OS31A-0971:
An Atlas of Submarine Glacial Landforms: Modern, Quaternary and Ancient
Wednesday, 17 December 2014
Julian A. Dowdeswell1, Miquel Canals2, Martin Jakobsson3, Brian Jeremy Todd4, Evelyn K Dowdeswell1 and Kelly A Hogan5, (1)Scott Polar Research Institute, University of Cambridge, Cambridge, United Kingdom, (2)Universitat de Barcelona, GRC Geociencies Marines, Barcelona, Spain, (3)Stockholm University, Department of Geological Sciences, Stockholm, Sweden, (4)Geological Survey of Canada Atlantic, Dartmouth, NS, Canada, (5)NERC British Antarctic Survey, Cambridge, United Kingdom
Abstract:
In the past two decades there have been several advances that make the production of an atlas of submarine glacial landforms timely. First is the development of high-resolution imaging technologies; multi-beam echo-sounding or swath bathymetry that allows the detailed mapping of the sea floor at water depths of tens to thousands of metres across continental margins, and 3-D seismic methods that enable the visualisation of palaeo-continental shelves in Quaternary sediments and ancient palaeo-glacial rocks (e.g. Late Ordovician of Northern Africa). A second technological development is that of ice-breaking or ice-strengthened ships that can penetrate deep into the ice-infested waters of the Arctic and Antarctic, to deploy the multibeam systems. A third component is that of relevance – through both the recognition that the polar regions, and especially the Arctic, are particularly sensitive parts of the global environmental system and that these high-latitude margins (both modern and ancient) are likely to contain significant hydrocarbon resources.

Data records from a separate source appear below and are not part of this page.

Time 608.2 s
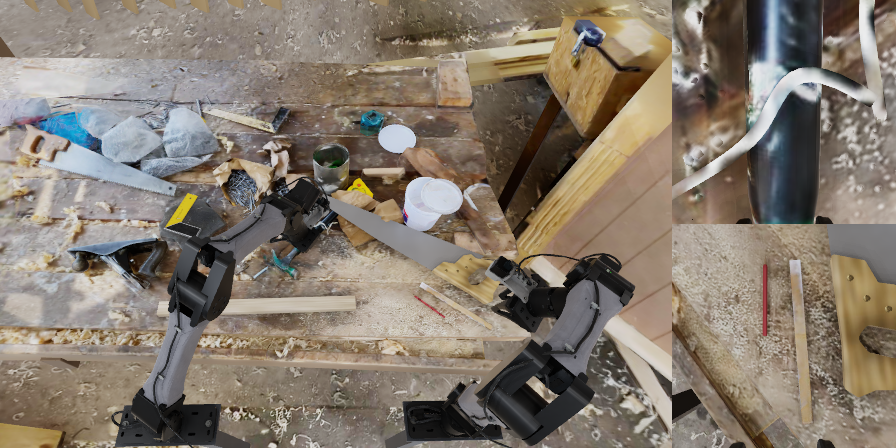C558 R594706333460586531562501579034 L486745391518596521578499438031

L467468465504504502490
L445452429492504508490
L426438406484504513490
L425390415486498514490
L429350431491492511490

An enhanced understanding of the sediments and landforms of these fjord-shelf-slope systems is, therefore, of increasing importance to both academics and industry. We are editing an Atlas of Submarine Glacial Landforms that presents a series of individual contributions that describe, discuss and illustrate features on the high-latitude, glacier-influenced sea floor. Contributions are organised in two ways: first, by position on a continental margin – from fjords, through continental shelves to the continental slope and rise; secondly, by scale – as individual landforms and assemblages of landforms. A final section provides discussion of integrated fjord-shelf-slope systems. Over 100 contributions by scientists from many countries contain descriptions and interpretation of swath-bathymetric data from both Arctic and Antarctic margins and use 3D seismic data to investigate ancient glacial landforms. The Atlas will be published in late 2015 in the Memoir Series of the Geological Society of London.